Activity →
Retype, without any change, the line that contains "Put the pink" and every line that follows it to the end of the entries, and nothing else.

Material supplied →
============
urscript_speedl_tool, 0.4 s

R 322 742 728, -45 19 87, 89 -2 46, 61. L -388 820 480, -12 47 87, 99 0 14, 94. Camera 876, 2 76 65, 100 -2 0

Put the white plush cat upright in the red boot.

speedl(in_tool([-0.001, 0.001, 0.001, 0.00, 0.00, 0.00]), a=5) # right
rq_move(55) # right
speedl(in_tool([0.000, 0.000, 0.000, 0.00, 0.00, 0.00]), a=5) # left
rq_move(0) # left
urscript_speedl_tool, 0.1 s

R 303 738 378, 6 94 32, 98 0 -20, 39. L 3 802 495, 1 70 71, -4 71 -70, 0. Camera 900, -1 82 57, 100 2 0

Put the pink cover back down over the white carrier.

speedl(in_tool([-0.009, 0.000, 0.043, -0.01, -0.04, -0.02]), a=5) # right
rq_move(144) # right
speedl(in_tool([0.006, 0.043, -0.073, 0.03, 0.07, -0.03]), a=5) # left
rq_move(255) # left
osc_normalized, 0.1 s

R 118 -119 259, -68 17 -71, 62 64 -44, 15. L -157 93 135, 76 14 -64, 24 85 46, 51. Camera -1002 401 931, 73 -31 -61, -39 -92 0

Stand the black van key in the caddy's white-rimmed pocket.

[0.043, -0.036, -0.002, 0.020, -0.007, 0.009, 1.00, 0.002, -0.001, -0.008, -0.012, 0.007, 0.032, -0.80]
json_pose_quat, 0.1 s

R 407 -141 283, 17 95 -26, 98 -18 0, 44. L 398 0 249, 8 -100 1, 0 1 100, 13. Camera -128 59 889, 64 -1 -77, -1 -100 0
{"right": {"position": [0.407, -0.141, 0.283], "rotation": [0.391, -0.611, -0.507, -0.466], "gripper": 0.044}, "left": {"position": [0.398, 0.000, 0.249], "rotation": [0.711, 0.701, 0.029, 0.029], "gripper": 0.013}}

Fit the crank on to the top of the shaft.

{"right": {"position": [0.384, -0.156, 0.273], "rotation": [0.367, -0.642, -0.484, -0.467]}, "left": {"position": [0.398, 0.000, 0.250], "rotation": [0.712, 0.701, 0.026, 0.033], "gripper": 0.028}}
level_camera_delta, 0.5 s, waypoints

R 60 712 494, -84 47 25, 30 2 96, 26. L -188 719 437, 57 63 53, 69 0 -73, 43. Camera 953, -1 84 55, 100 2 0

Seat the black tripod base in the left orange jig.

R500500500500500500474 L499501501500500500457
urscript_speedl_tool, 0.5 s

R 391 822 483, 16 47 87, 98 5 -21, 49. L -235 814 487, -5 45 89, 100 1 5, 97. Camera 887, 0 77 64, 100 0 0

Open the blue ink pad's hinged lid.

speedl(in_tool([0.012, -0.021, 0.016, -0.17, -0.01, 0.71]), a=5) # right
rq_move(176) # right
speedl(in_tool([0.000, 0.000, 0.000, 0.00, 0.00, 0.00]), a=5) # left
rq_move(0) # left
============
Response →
Put the pink cover back down over the white carrier.

speedl(in_tool([-0.009, 0.000, 0.043, -0.01, -0.04, -0.02]), a=5) # right
rq_move(144) # right
speedl(in_tool([0.006, 0.043, -0.073, 0.03, 0.07, -0.03]), a=5) # left
rq_move(255) # left
osc_normalized, 0.1 s

R 118 -119 259, -68 17 -71, 62 64 -44, 15. L -157 93 135, 76 14 -64, 24 85 46, 51. Camera -1002 401 931, 73 -31 -61, -39 -92 0

Stand the black van key in the caddy's white-rimmed pocket.

[0.043, -0.036, -0.002, 0.020, -0.007, 0.009, 1.00, 0.002, -0.001, -0.008, -0.012, 0.007, 0.032, -0.80]
json_pose_quat, 0.1 s

R 407 -141 283, 17 95 -26, 98 -18 0, 44. L 398 0 249, 8 -100 1, 0 1 100, 13. Camera -128 59 889, 64 -1 -77, -1 -100 0
{"right": {"position": [0.407, -0.141, 0.283], "rotation": [0.391, -0.611, -0.507, -0.466], "gripper": 0.044}, "left": {"position": [0.398, 0.000, 0.249], "rotation": [0.711, 0.701, 0.029, 0.029], "gripper": 0.013}}

Fit the crank on to the top of the shaft.

{"right": {"position": [0.384, -0.156, 0.273], "rotation": [0.367, -0.642, -0.484, -0.467]}, "left": {"position": [0.398, 0.000, 0.250], "rotation": [0.712, 0.701, 0.026, 0.033], "gripper": 0.028}}
level_camera_delta, 0.5 s, waypoints

R 60 712 494, -84 47 25, 30 2 96, 26. L -188 719 437, 57 63 53, 69 0 -73, 43. Camera 953, -1 84 55, 100 2 0

Seat the black tripod base in the left orange jig.

R500500500500500500474 L499501501500500500457
urscript_speedl_tool, 0.5 s

R 391 822 483, 16 47 87, 98 5 -21, 49. L -235 814 487, -5 45 89, 100 1 5, 97. Camera 887, 0 77 64, 100 0 0

Open the blue ink pad's hinged lid.

speedl(in_tool([0.012, -0.021, 0.016, -0.17, -0.01, 0.71]), a=5) # right
rq_move(176) # right
speedl(in_tool([0.000, 0.000, 0.000, 0.00, 0.00, 0.00]), a=5) # left
rq_move(0) # left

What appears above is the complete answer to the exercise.